South Africa’s Gas Cliff: Can Domestic Resources Avert an Energy Crisis?
South Africa stands at a critical energy crossroads, with government leaders debating how to prevent a severe natural gas supply shortfall projected for 2028. While one minister has warned of an impending crisis requiring emergency imports, another insists the solution lies beneath the country’s own soil.
The Looming “Gas Cliff” and Conflicting Strategies
In late 2023, Electricity and Energy Minister Kgosientsho Ramokgopa raised alarms about a looming “gas crisis,” revealing plans to negotiate a massive import deal with Qatar for 180 petajoules (PJ) of liquefied natural gas (LNG) annually. This proposal was framed as a necessary stopgap to protect industry and the national grid from collapse.
However, Mineral and Petroleum Resources Minister Gwede Mantashe presented a divergent, more optimistic view at the recent Africa Gas Forum in Cape Town. He argued that the much-feared “gas cliff” is not a foregone conclusion but a scenario based on a specific, flawed assumption.
“We’re talking about the gas cliff in 2028. And that position assumes that we don’t discover gas. But if we discover gas and exploit it, there won’t be a gas cliff because we have the gas reserves and they don’t migrate. We have to exploit them,” Mantashe stated.
A History of Dependence and the Decline of a Lifeline
To understand the urgency, one must look at South Africa’s historical gas supply chain. For decades, the nation has relied heavily on pipeline gas from Mozambique’s offshore Pande and Temane fields, which have provided approximately 90% of South Africa’s gas needs. Minister Mantashe confirmed a stark reality: these fields are now in irreversible decline.
This dependence creates a single point of failure. The dwindling Mozambican supply is not merely an operational challenge for companies like Sasol and Eskom; Mantashe framed it as a direct economic risk to the country’s industrial base and energy security.
The Two-Pronged Strategy: Imports and Exploration
Despite his confidence in domestic resources, Mantashe’s ministry is pursuing a dual-track approach to manage the transition and avoid industrial disruption.
- Immediate Imports (Bridging Solution): The government is engaging with Sasol’s proposal to supply methane-rich gas from 2028 to 2030. This is described as “crucial breathing space” to allow for the completion of essential LNG import terminal infrastructure.
- Accelerated Domestic Development: The core of Mantashe’s argument is a vigorous push to explore and develop South Africa’s own offshore and onshore gas reserves, particularly in the Karoo and offshore basins like the Orange and Bredasdorp.
“To avert an industrial abyss, we are implementing a two-pronged strategy: immediate imports and accelerated domestic development,” Mantashe reiterated, framing both tracks as essential and complementary.
Geopolitics, Fair Transition, and Africa’s Potential
Minister Mantashe placed South Africa’s gas dilemma within a broader global context of “heightened geopolitical tensions” driven by competition for resources.

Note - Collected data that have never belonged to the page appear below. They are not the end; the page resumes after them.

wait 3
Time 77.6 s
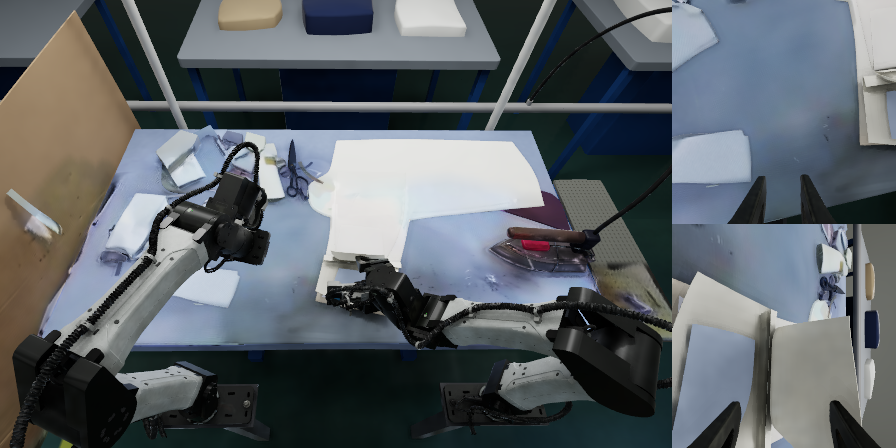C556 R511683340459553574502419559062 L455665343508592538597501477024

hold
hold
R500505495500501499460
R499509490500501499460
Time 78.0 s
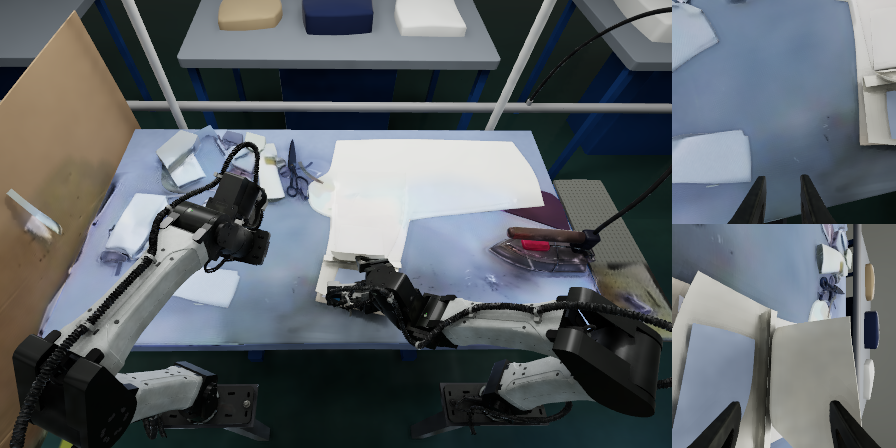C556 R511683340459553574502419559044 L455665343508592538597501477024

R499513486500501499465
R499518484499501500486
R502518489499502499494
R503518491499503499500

He warned that resource-rich nations, including those in Africa, often bear the brunt of these struggles.
He then pivoted to a compelling argument about equity and the energy transition. Noting that Africa holds about 7% of known global gas reserves but contributes less than 4% of global greenhouse gas emissions, Mantashe contended that developing domestic gas is not a speculative luxury but a “fundamental” necessity for a “fair and realistic energy transition” that respects socio-economic realities.
“The strategic use of our three domestic gas resources… takes into account socio-economic realities,” he said, implying that a rapid, gas-independent transition to renewables could devastate South Africa’s economy and workforce without a secure, locally-sourced transitional fuel.
Challenges and the Road to 2028
Turning potential into production is a monumental task. The timeline is aggressive: significant exploration, appraisal, and development would need to begin immediately to bring new fields online before the 2028 shortfall. This requires substantial investment, regulatory certainty, and the resolution of environmental and community concerns, particularly around onshore fracking in the Karoo.
The minister’s vision hinges on a simple premise: South Africa’s known gas resources are static “reserves” waiting to be turned into producible “resources.” However, the energy sector and independent analysts caution that exploration is inherently risky, costly, and time-consuming. Success is never guaranteed, and even successful exploration faces a multi-year development cycle.
The debate thus crystallizes a fundamental policy rift: whether South Africa’s primary bet for energy security should be on securing foreign LNG imports (with associated price volatility and logistical complexity) or on a high-risk, high-reward national exploration campaign. With the 2028 horizon approaching, the decisions made in the next few years will determine whether South Africa faces an “industrial abyss” or unlocks a new chapter of energy self-sufficiency.